Governor of the Dutch Gold Coast
- In office 19 February 1866 – 17 April 1867
- Monarch: William III of the Netherlands
- Preceded by: Arent Magnin
- Succeeded by: Georg Pieter Willem Boers

Personal details
- Born: June 25, 1822 Baardwijk, Netherlands
- Died: November 16, 1896 (aged 74) The Hague, Netherlands
- Spouse: Emmeline Theodora Elisabeth van Raders

= Willem Hendrik Johan van Idsinga =

Dutch politician and colonial official (1822-1896)

Willem Hendrik Johan van Idsinga (born 25 June 1822 – 16 November 1896) was a Dutch politician and colonial official, who served as Governor of the Dutch Gold Coast from 1865 to 1867 and as Governor of Surinam between 29 June 1867 and 1 August 1873.

==Biography==
Van Idzinga was born in Baardwijk, the Netherlands, to Hendrik van Idsinga, a pastor, and Joanna Elisabeth van Nimwegen. He made a career in the Royal Netherlands Navy, where he was a second lieutenant.

In his late twenties, Van Idzinga began his political career in the colonies, first becoming landdrost of the district of Nickerie in Surinam between 1850 and 1853, before becoming Lieutenant Governor (Dutch: gezaghebber) of Sint Eustatius (1853-1859) and Sint Maarten (1859-1865).

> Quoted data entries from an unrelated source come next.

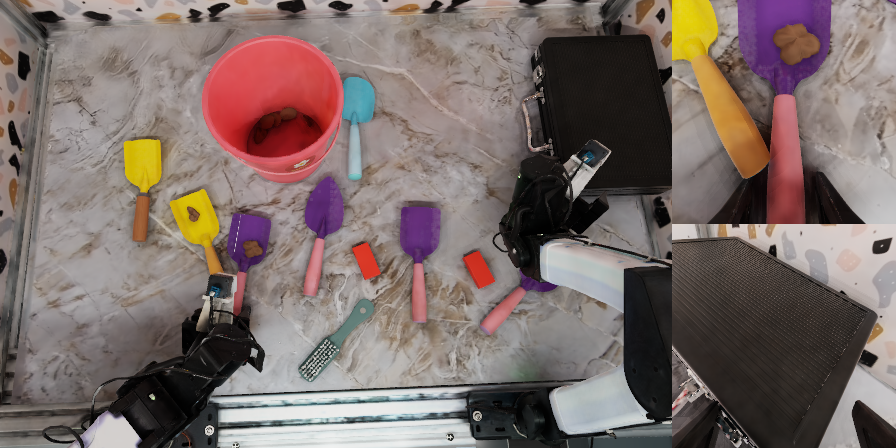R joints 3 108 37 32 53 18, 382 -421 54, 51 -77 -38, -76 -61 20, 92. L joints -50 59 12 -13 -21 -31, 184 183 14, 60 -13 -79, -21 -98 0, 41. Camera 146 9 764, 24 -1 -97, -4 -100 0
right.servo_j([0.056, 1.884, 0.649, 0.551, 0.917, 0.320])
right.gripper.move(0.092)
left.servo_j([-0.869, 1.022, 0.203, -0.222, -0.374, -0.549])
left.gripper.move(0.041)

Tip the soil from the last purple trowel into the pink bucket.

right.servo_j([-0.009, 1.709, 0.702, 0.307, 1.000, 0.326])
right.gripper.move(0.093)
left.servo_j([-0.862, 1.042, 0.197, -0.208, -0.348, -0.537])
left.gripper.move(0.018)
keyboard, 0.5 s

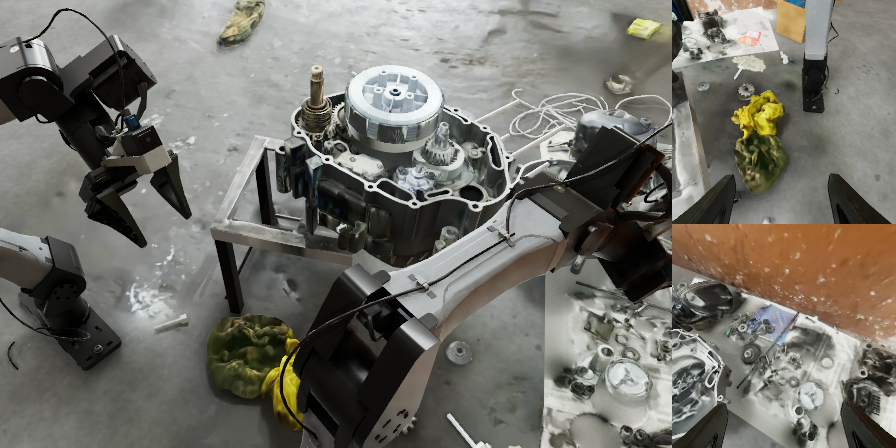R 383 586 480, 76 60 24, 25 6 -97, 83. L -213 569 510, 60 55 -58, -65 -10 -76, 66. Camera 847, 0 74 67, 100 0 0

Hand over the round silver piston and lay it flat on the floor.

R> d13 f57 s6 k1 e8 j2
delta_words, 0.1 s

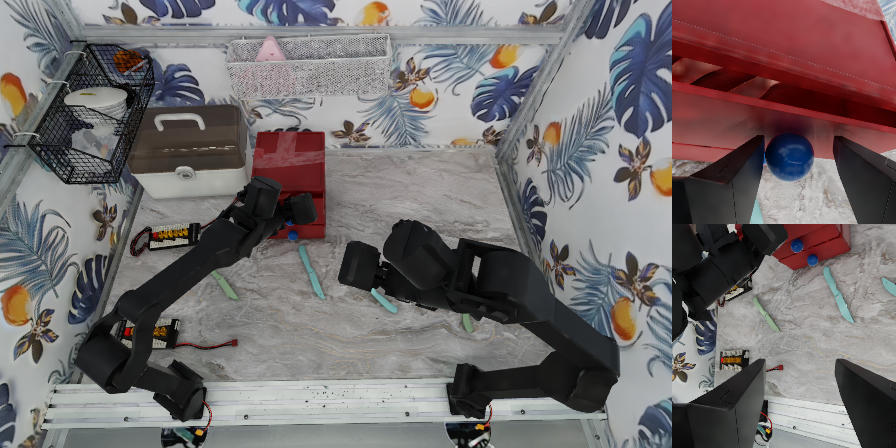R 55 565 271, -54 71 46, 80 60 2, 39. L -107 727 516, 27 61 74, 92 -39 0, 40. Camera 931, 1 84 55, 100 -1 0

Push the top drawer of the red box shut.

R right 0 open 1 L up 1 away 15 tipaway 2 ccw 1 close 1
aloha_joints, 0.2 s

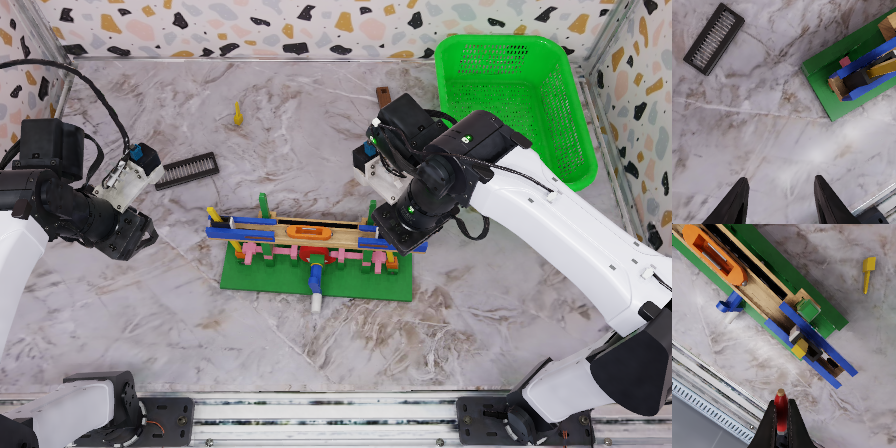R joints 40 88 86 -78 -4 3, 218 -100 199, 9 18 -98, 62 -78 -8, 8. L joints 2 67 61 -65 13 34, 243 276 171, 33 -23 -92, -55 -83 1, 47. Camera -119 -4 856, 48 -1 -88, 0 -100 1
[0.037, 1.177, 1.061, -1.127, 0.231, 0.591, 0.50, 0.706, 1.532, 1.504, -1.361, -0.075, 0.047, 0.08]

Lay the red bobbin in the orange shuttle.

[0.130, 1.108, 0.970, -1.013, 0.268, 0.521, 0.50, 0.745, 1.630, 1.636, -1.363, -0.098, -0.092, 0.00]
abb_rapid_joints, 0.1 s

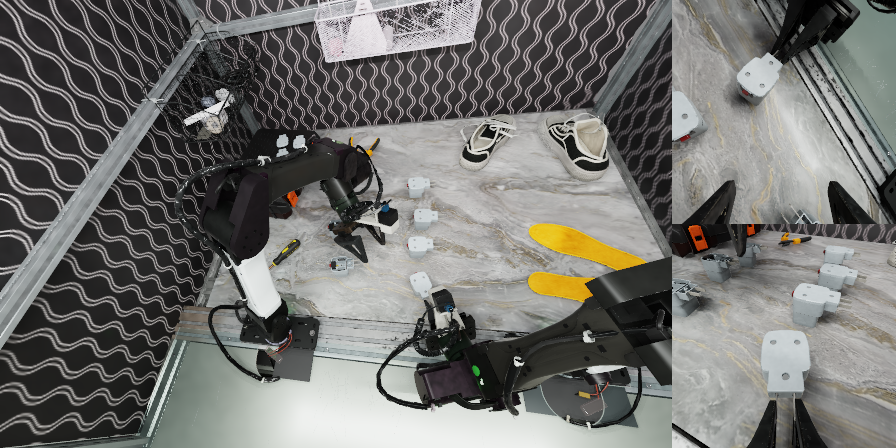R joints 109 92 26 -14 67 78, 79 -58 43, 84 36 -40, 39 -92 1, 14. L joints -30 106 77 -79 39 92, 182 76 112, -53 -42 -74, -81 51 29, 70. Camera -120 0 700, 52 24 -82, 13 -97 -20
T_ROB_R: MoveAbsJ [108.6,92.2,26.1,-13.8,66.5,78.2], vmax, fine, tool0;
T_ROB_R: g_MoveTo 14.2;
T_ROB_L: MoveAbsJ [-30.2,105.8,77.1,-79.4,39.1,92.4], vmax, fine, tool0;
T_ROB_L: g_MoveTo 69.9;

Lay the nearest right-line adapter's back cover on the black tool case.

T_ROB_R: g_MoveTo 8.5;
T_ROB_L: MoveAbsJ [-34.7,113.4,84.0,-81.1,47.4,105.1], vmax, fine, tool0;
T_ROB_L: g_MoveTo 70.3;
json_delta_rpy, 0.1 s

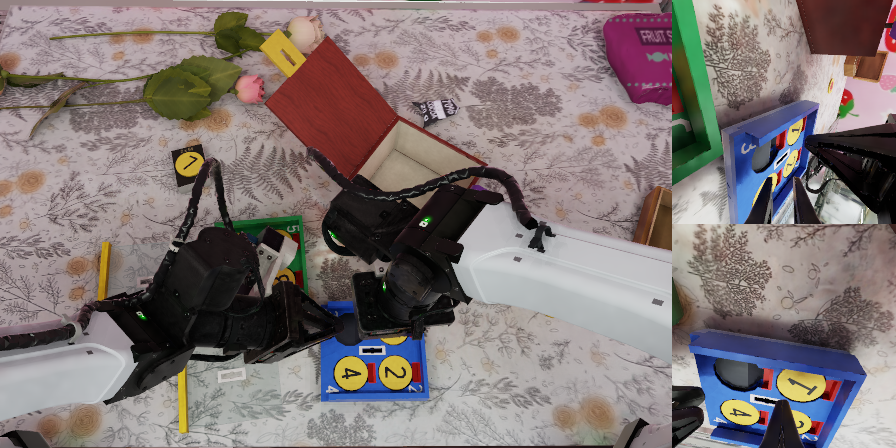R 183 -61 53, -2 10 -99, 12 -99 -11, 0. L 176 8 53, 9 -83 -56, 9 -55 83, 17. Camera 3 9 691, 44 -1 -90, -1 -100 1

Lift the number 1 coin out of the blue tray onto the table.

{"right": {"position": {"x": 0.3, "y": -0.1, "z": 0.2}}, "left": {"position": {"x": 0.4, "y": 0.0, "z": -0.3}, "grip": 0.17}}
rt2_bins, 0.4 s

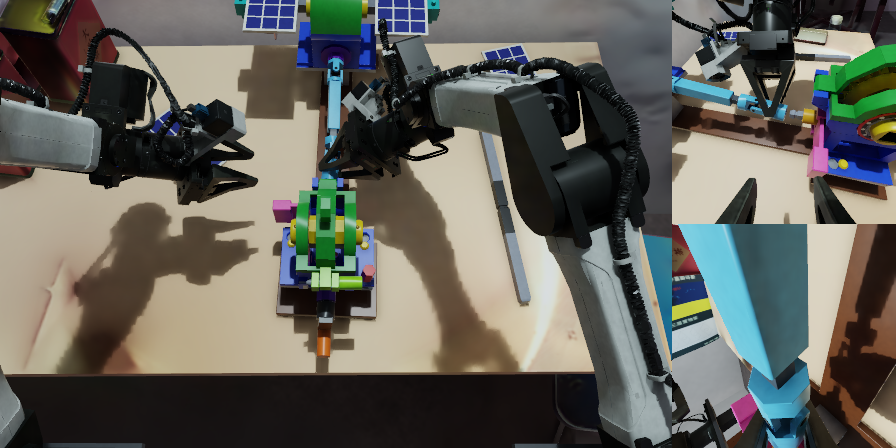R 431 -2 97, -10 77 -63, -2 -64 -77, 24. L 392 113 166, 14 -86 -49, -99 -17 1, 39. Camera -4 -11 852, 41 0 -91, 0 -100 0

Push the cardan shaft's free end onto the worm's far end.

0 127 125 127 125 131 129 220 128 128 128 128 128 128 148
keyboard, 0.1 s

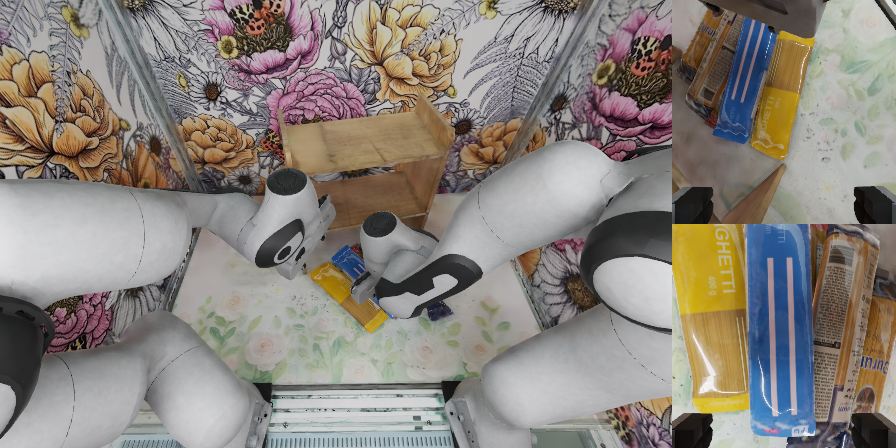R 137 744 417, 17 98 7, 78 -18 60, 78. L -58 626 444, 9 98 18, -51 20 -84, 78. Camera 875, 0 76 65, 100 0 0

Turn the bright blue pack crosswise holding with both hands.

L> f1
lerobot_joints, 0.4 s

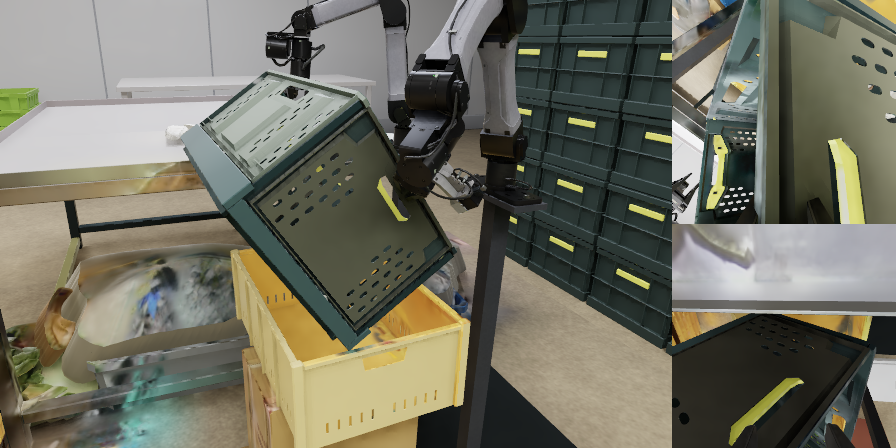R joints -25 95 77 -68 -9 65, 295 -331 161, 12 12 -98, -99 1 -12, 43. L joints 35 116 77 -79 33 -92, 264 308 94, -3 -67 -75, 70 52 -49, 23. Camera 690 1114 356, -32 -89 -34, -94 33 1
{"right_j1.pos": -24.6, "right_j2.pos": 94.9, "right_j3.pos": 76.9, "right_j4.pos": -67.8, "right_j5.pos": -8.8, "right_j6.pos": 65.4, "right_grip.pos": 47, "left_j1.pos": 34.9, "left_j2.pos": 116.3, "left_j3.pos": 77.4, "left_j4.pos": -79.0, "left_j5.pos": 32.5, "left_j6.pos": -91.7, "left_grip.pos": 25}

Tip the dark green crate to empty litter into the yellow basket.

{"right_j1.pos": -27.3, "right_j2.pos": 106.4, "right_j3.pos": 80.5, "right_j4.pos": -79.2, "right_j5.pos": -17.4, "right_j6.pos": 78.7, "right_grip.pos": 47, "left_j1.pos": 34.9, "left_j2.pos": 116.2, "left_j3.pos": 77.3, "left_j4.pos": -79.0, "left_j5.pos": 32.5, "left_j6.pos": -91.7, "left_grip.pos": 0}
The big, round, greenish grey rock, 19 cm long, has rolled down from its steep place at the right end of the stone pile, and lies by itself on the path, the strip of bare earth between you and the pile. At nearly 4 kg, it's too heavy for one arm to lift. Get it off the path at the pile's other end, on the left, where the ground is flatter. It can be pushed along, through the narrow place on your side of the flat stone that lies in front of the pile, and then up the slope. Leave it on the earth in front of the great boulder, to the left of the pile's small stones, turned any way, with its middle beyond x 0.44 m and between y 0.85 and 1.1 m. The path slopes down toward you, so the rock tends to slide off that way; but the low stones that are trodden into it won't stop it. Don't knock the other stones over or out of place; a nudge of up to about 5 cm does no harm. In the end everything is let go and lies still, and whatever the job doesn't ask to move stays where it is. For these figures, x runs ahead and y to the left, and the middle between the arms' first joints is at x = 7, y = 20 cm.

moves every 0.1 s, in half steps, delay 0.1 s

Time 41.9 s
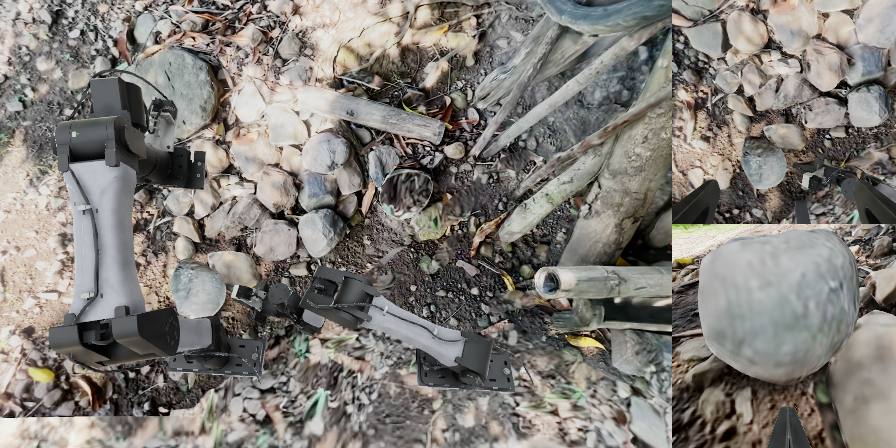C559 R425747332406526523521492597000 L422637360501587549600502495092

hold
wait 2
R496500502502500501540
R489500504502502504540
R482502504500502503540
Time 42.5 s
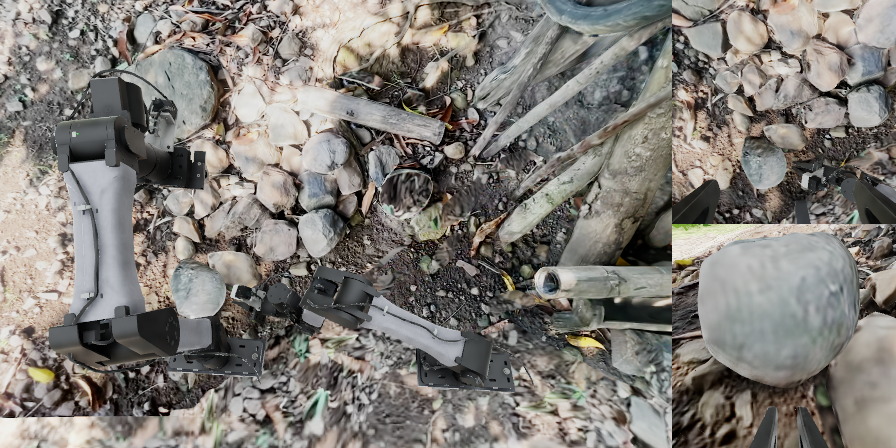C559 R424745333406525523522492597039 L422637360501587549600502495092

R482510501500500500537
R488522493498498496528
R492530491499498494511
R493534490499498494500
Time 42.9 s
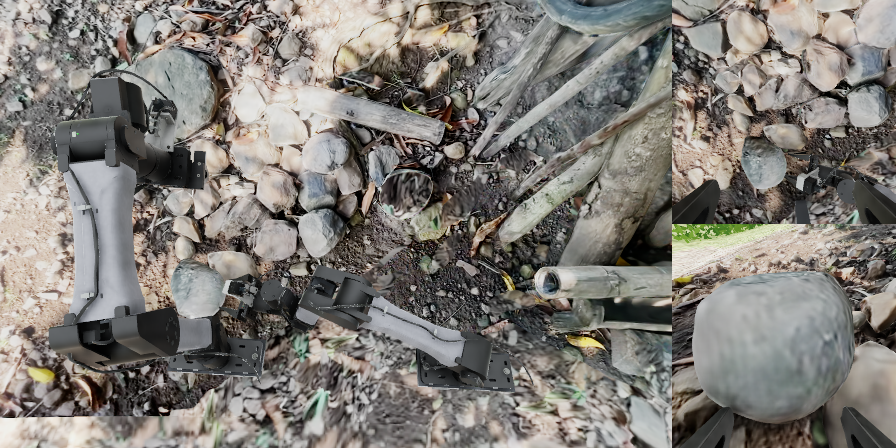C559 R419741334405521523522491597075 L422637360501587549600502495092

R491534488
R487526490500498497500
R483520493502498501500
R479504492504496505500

In 1865, he was first promoted to the rank of Governor, in the rather dilapidated colony of the Dutch Gold Coast. In 1867, he was appointed Governor of Surinam.

==Personal life==
He married Emmeline Theodora Elisabeth van Raders, daughter of former Governor of Surinam Reinier Frederik van Raders, on 31 October 1849 in Paramaribo, Surinam. They had two sons and one daughter. Dutch politician Johan Willem Herman Meyert van Idsinga was one of their sons.